Soon afterwards, Katie, my PT, came and retrieved me from the waiting room. I shook her hand with reluctant skeptisism, but with sincerity. As I asked her what her plan was, she immediately put me at ease by telling me she was just going to assess me first. She was very impressed that I was walking without crutches and without a limp less than 48 hours after surgery. I was trying desparately to give her every indication that I did not need her services, and that I was only there on doctor's orders. Because a former calculus student of mine was on staff there, she knew I was a math teacher, which meant she knew that I KNEW HOW TO COUNT, especially for only 3 sets of 20 reps of leg lifts.
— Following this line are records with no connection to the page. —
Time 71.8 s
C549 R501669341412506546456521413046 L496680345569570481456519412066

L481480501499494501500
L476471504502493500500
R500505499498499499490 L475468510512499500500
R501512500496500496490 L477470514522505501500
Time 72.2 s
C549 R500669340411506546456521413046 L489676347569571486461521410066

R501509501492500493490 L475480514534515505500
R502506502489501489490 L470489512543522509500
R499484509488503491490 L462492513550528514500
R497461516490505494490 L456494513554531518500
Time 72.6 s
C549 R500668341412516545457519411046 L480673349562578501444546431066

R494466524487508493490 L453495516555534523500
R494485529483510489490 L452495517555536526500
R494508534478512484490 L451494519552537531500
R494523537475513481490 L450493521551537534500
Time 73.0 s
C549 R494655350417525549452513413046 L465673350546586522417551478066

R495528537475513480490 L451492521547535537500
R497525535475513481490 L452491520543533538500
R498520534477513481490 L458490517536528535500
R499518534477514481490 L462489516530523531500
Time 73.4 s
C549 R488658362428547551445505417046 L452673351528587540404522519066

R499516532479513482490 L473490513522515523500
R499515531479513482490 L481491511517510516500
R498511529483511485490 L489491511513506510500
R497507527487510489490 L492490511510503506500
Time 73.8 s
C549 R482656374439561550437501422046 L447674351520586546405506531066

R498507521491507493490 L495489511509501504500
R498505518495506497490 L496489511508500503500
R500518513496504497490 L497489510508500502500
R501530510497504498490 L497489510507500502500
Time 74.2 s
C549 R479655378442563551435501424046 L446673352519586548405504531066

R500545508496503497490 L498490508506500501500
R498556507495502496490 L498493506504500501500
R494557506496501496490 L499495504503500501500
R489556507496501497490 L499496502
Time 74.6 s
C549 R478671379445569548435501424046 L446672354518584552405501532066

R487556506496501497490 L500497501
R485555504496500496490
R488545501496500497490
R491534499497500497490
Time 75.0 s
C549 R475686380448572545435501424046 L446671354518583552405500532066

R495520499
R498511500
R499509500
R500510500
I was SO waiting to let her have it! I wanted so badly to walk out of the place on a gimpy leg only to let them take advantage of someone else.

But I didn't . . . .

Katie had a very calming effect on me. She was the real deal. She actually counted with me as we did our preliminary exercises, which she only made me do to make sure I had proper form. She was impressed. I had done them so many times before. In fact, at one point, I admitted that I had lost count while talking with her through my "knee flexes." She joked that she wasn't the mathematician, but that I had exactly "three left." Very nice! At least she was counting. The most impressive thing about her was that she fearlessly "undressed" my wounds without squirming or using gloves. With this afternoon being the appointed time to change my very bloody dressings, I had to go to PT with the original surgical bandages on. I really wanted to change them prior to going in, but they were still "oozing" slightly. She not only took off the bandages, but she helped me clean up the area with alcohol swabs. I was won over.
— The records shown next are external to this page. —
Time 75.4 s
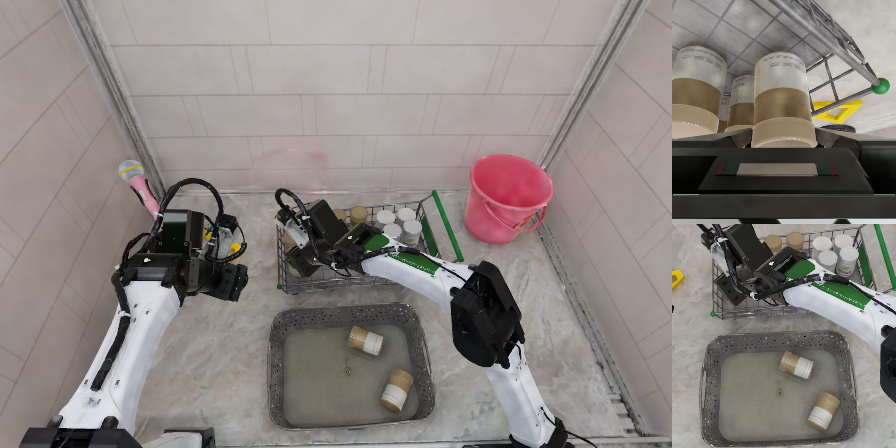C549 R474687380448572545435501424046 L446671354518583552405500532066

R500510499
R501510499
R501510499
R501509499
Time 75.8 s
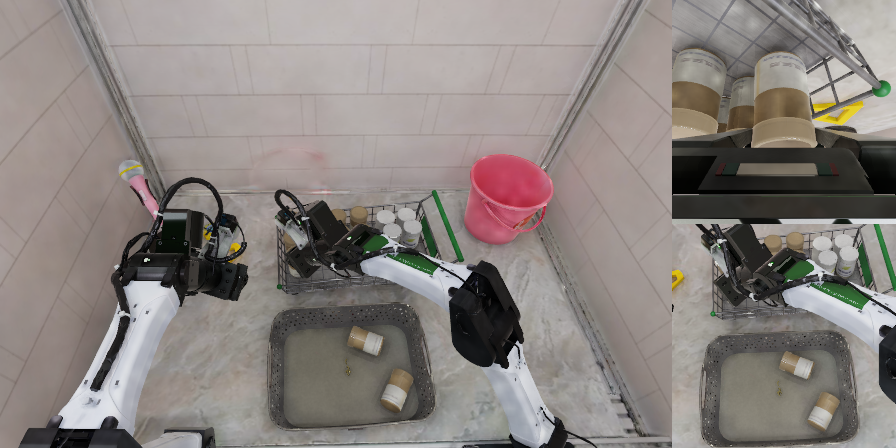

In the end, she prescribed me 4 weeks of therapy, with 2 sessions each week. She even went as far to say that if I showed such promise that I wouldn't need her services, the therapy could be abbreviated at any time. She also promise that we would be doing activities that weren't so "boring" as leg lifts. I TOTALLY owe Katie everything for restoring my faith in the physical therapy profession. It's going to very hard to cut our sessions short, because I don't plan on doing 8 sessions at $20 co-pay a piece. I'm going to get it done at home and much, much sooner.

Perhaps I'll send her a gift certificate for the difference in what I save in co-pays to make up for her "lost income."
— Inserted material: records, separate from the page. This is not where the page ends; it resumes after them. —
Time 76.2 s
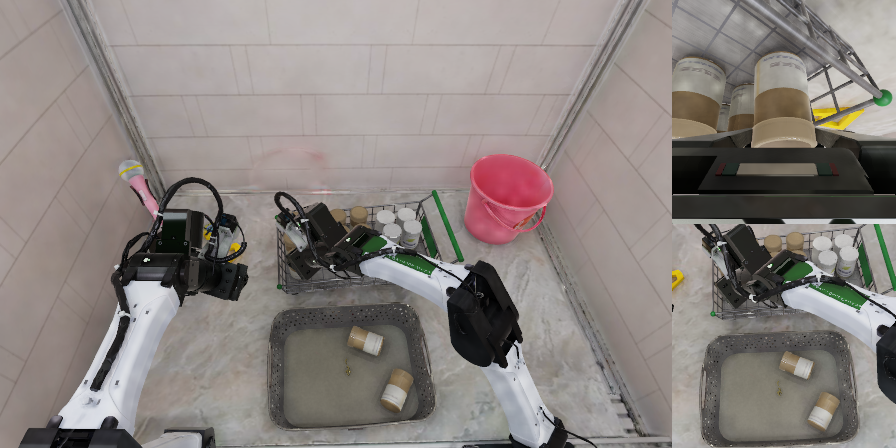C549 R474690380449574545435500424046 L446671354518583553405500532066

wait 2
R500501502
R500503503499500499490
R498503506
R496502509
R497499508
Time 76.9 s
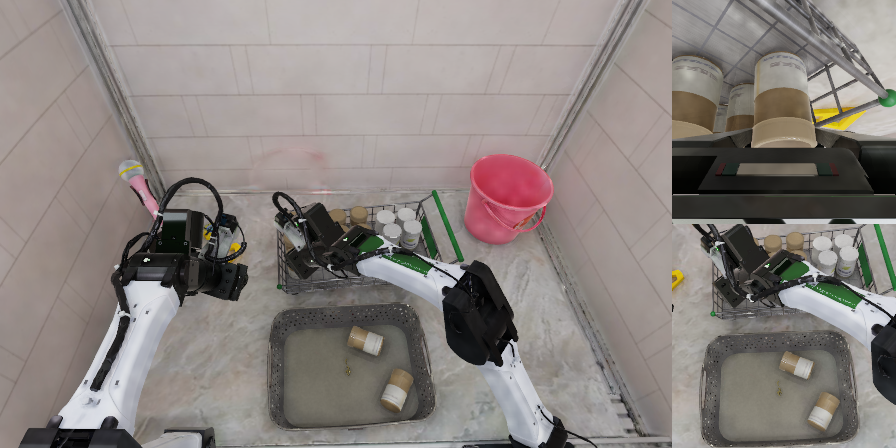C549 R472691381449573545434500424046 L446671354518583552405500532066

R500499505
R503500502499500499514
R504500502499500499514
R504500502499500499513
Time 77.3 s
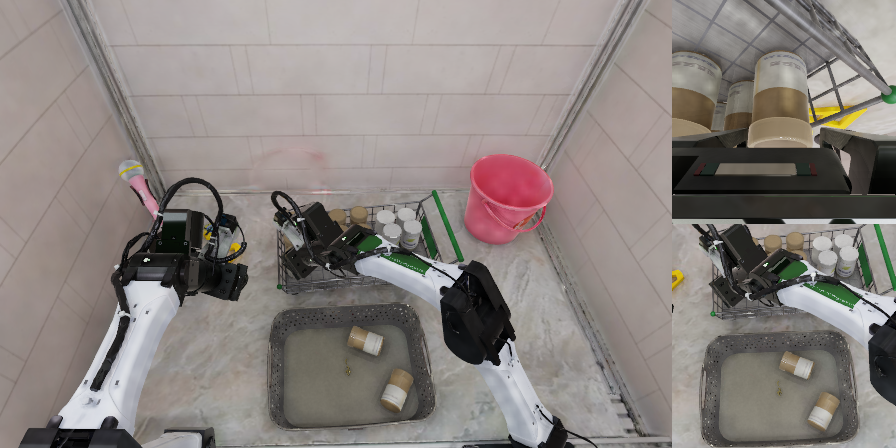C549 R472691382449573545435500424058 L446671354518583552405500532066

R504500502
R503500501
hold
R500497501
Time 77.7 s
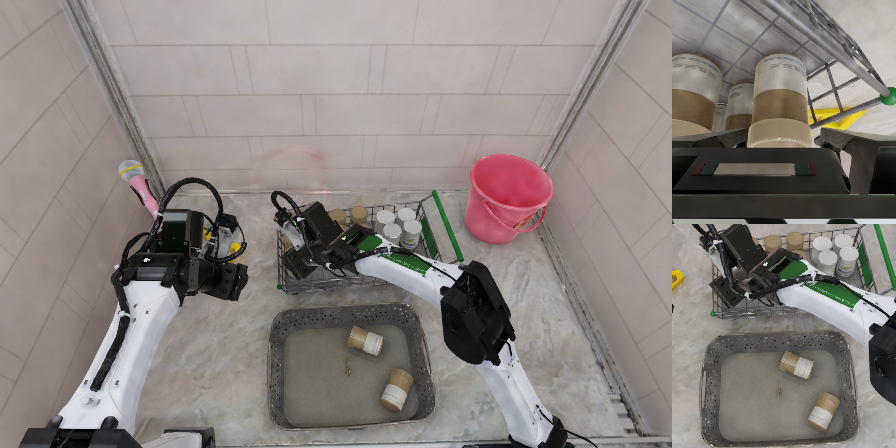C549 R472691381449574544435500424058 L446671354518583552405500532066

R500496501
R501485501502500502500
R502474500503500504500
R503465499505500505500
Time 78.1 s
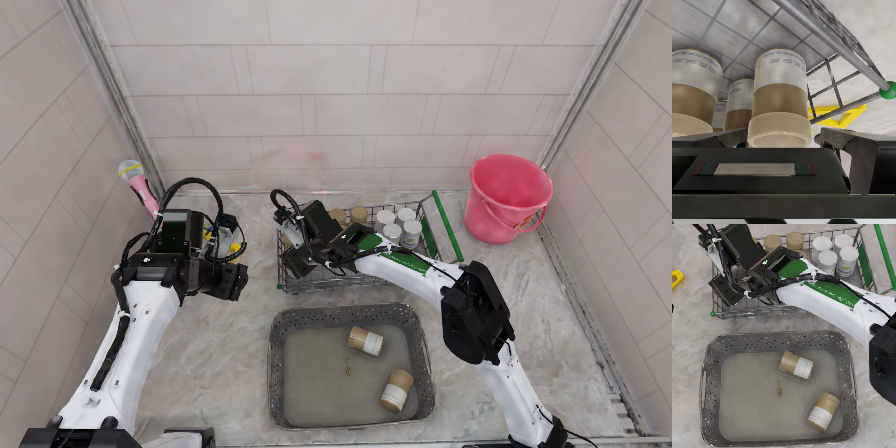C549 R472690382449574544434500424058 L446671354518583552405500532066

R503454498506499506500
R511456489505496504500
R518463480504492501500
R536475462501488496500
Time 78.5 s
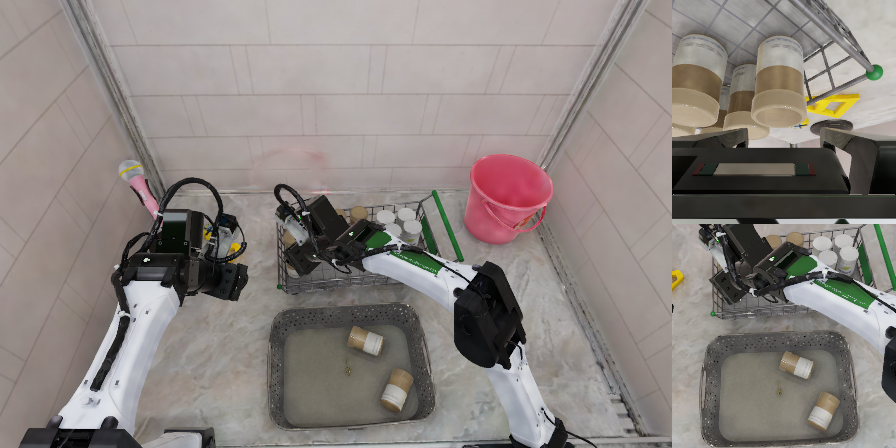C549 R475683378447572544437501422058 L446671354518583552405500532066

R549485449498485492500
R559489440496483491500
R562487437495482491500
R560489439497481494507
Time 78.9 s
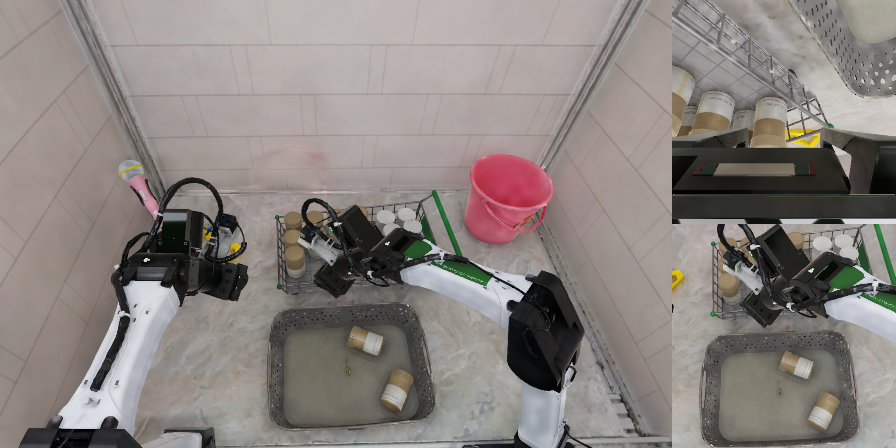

Thanks Katie! You actually seem like someone that would acknowledge a puss-filled sack around my knee as "irregular" and not just a requisite painful part of rehabbing on your own but paying others for.

2 comments:

Thomas Korpi said...

we JUST got back. i need to read all the e-mails... but wow. had no idea :( glad yer okay.

i like that yer legs make a figure 4 in the picture. reminds me of all the headlocks you used to put me in.

Anonymous said...

Well my opinion of PT's was about the same as yours until I went to one for the frozen shoulder I had a couple years ago. At first I thought this was pretty silly stuff not doing much good but low and behold about 4 months later I was back to normal and I have had no problems since. Hard to argue with success. Hang in there and just do the exercises, thats the key to getting it done in the shortest possible time.